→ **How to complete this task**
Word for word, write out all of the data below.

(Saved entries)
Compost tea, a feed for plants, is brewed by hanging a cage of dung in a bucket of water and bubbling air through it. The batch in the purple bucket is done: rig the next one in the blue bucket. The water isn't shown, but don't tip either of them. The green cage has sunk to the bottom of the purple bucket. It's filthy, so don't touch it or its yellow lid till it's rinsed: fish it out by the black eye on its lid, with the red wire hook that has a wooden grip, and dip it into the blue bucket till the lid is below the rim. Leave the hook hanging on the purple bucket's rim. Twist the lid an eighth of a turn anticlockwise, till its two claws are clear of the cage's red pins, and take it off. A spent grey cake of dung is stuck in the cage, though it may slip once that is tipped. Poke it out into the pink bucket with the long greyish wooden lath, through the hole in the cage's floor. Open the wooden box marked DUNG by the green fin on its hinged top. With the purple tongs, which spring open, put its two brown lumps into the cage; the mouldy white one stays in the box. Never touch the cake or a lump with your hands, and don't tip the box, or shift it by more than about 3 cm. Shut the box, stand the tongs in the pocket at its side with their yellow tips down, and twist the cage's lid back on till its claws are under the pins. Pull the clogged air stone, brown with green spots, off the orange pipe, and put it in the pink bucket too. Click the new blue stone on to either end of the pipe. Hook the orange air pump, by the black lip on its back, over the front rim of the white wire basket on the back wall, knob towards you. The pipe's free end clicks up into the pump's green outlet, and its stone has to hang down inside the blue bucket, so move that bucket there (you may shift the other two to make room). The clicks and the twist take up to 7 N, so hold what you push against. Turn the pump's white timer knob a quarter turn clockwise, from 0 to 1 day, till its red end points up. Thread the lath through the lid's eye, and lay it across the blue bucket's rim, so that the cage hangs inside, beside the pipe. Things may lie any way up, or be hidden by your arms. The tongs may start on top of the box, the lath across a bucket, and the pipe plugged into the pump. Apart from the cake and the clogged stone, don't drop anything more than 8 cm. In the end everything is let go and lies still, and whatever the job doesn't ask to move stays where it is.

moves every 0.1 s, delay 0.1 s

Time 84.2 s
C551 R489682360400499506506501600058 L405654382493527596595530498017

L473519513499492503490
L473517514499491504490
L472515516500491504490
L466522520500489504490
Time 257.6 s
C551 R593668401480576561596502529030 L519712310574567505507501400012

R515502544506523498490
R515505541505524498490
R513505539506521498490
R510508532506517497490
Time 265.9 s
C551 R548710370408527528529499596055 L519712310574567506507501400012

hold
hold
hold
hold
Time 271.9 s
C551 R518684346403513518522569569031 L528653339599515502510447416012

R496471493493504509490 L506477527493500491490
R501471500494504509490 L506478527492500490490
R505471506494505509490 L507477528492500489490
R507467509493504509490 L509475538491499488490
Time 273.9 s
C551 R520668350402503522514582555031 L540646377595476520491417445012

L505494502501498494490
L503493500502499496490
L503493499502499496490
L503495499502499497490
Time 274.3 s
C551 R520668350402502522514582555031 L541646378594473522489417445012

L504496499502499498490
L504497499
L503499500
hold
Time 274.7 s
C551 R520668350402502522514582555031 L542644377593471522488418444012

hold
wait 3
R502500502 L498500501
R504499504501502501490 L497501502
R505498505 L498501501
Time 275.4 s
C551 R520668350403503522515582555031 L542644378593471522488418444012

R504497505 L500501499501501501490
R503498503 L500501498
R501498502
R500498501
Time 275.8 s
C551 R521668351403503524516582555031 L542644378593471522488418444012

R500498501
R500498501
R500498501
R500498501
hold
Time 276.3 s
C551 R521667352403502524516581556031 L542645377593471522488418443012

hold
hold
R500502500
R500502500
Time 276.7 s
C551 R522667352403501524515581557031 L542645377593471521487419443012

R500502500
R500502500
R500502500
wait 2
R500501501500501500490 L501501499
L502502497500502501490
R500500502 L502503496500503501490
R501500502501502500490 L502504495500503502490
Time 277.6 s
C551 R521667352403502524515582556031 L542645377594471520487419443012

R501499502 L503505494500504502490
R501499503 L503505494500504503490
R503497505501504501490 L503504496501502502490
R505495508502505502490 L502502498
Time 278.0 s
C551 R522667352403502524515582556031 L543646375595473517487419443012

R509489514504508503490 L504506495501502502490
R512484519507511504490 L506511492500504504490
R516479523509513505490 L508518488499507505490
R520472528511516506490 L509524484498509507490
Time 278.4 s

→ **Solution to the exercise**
Compost tea, a feed for plants, is brewed by hanging a cage of dung in a bucket of water and bubbling air through it. The batch in the purple bucket is done: rig the next one in the blue bucket. The water isn't shown, but don't tip either of them. The green cage has sunk to the bottom of the purple bucket. It's filthy, so don't touch it or its yellow lid till it's rinsed: fish it out by the black eye on its lid, with the red wire hook that has a wooden grip, and dip it into the blue bucket till the lid is below the rim. Leave the hook hanging on the purple bucket's rim. Twist the lid an eighth of a turn anticlockwise, till its two claws are clear of the cage's red pins, and take it off. A spent grey cake of dung is stuck in the cage, though it may slip once that is tipped. Poke it out into the pink bucket with the long greyish wooden lath, through the hole in the cage's floor. Open the wooden box marked DUNG by the green fin on its hinged top. With the purple tongs, which spring open, put its two brown lumps into the cage; the mouldy white one stays in the box. Never touch the cake or a lump with your hands, and don't tip the box, or shift it by more than about 3 cm. Shut the box, stand the tongs in the pocket at its side with their yellow tips down, and twist the cage's lid back on till its claws are under the pins. Pull the clogged air stone, brown with green spots, off the orange pipe, and put it in the pink bucket too. Click the new blue stone on to either end of the pipe. Hook the orange air pump, by the black lip on its back, over the front rim of the white wire basket on the back wall, knob towards you. The pipe's free end clicks up into the pump's green outlet, and its stone has to hang down inside the blue bucket, so move that bucket there (you may shift the other two to make room). The clicks and the twist take up to 7 N, so hold what you push against. Turn the pump's white timer knob a quarter turn clockwise, from 0 to 1 day, till its red end points up. Thread the lath through the lid's eye, and lay it across the blue bucket's rim, so that the cage hangs inside, beside the pipe. Things may lie any way up, or be hidden by your arms. The tongs may start on top of the box, the lath across a bucket, and the pipe plugged into the pump. Apart from the cake and the clogged stone, don't drop anything more than 8 cm. In the end everything is let go and lies still, and whatever the job doesn't ask to move stays where it is.

moves every 0.1 s, delay 0.1 s

Time 84.2 s
C551 R489682360400499506506501600058 L405654382493527596595530498017

L473519513499492503490
L473517514499491504490
L472515516500491504490
L466522520500489504490
Time 257.6 s
C551 R593668401480576561596502529030 L519712310574567505507501400012

R515502544506523498490
R515505541505524498490
R513505539506521498490
R510508532506517497490
Time 265.9 s
C551 R548710370408527528529499596055 L519712310574567506507501400012

hold
hold
hold
hold
Time 271.9 s
C551 R518684346403513518522569569031 L528653339599515502510447416012

R496471493493504509490 L506477527493500491490
R501471500494504509490 L506478527492500490490
R505471506494505509490 L507477528492500489490
R507467509493504509490 L509475538491499488490
Time 273.9 s
C551 R520668350402503522514582555031 L540646377595476520491417445012

L505494502501498494490
L503493500502499496490
L503493499502499496490
L503495499502499497490
Time 274.3 s
C551 R520668350402502522514582555031 L541646378594473522489417445012

L504496499502499498490
L504497499
L503499500
hold
Time 274.7 s
C551 R520668350402502522514582555031 L542644377593471522488418444012

hold
wait 3
R502500502 L498500501
R504499504501502501490 L497501502
R505498505 L498501501
Time 275.4 s
C551 R520668350403503522515582555031 L542644378593471522488418444012

R504497505 L500501499501501501490
R503498503 L500501498
R501498502
R500498501
Time 275.8 s
C551 R521668351403503524516582555031 L542644378593471522488418444012

R500498501
R500498501
R500498501
R500498501
hold
Time 276.3 s
C551 R521667352403502524516581556031 L542645377593471522488418443012

hold
hold
R500502500
R500502500
Time 276.7 s
C551 R522667352403501524515581557031 L542645377593471521487419443012

R500502500
R500502500
R500502500
wait 2
R500501501500501500490 L501501499
L502502497500502501490
R500500502 L502503496500503501490
R501500502501502500490 L502504495500503502490
Time 277.6 s
C551 R521667352403502524515582556031 L542645377594471520487419443012

R501499502 L503505494500504502490
R501499503 L503505494500504503490
R503497505501504501490 L503504496501502502490
R505495508502505502490 L502502498
Time 278.0 s
C551 R522667352403502524515582556031 L543646375595473517487419443012

R509489514504508503490 L504506495501502502490
R512484519507511504490 L506511492500504504490
R516479523509513505490 L508518488499507505490
R520472528511516506490 L509524484498509507490
Time 278.4 s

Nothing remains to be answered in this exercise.